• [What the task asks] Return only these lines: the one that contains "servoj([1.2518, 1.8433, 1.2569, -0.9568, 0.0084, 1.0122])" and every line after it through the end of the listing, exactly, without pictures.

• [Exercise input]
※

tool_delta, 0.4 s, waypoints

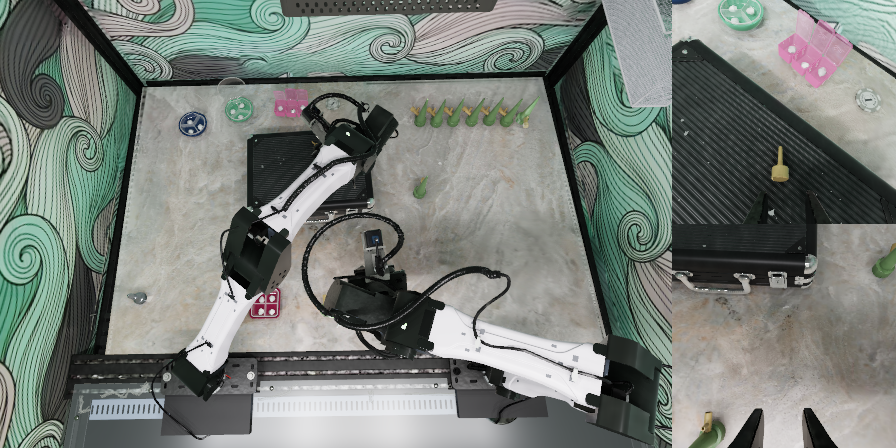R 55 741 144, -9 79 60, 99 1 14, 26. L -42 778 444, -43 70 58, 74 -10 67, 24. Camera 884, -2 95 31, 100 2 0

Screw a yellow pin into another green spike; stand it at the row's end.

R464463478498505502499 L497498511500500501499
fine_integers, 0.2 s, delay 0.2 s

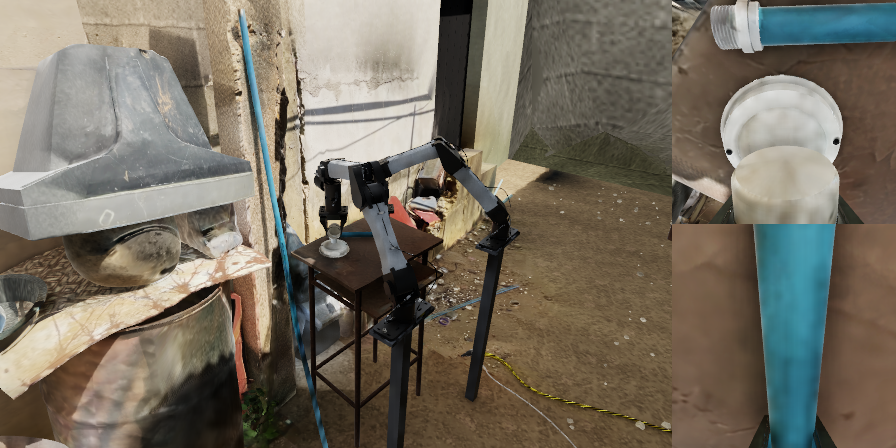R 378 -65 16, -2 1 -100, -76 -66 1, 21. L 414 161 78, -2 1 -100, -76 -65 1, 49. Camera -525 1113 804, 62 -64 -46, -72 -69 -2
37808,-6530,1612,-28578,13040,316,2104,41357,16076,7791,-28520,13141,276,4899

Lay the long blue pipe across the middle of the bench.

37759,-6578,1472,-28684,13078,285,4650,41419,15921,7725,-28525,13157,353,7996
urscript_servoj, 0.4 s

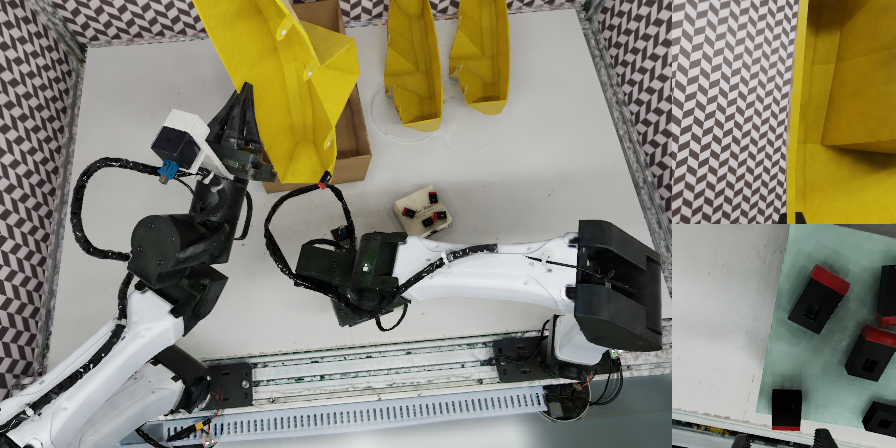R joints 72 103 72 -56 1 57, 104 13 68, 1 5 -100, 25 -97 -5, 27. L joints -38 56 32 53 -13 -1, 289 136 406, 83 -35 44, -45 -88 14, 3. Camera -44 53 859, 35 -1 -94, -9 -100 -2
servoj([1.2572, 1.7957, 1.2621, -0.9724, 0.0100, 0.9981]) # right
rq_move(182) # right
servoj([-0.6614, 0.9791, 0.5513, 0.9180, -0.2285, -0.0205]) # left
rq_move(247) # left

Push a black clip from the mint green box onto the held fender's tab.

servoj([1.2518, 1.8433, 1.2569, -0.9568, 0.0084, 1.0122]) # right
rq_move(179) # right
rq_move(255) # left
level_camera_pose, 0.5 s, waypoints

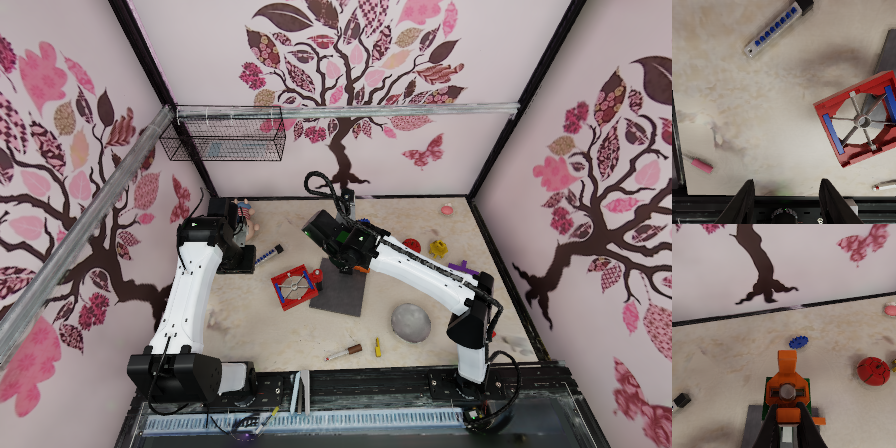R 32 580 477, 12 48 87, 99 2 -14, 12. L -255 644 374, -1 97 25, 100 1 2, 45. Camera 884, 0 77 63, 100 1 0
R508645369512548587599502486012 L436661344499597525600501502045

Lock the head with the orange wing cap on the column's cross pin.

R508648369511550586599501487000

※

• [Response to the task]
servoj([1.2518, 1.8433, 1.2569, -0.9568, 0.0084, 1.0122]) # right
rq_move(179) # right
rq_move(255) # left
level_camera_pose, 0.5 s, waypoints

R 32 580 477, 12 48 87, 99 2 -14, 12. L -255 644 374, -1 97 25, 100 1 2, 45. Camera 884, 0 77 63, 100 1 0
R508645369512548587599502486012 L436661344499597525600501502045

Lock the head with the orange wing cap on the column's cross pin.

R508648369511550586599501487000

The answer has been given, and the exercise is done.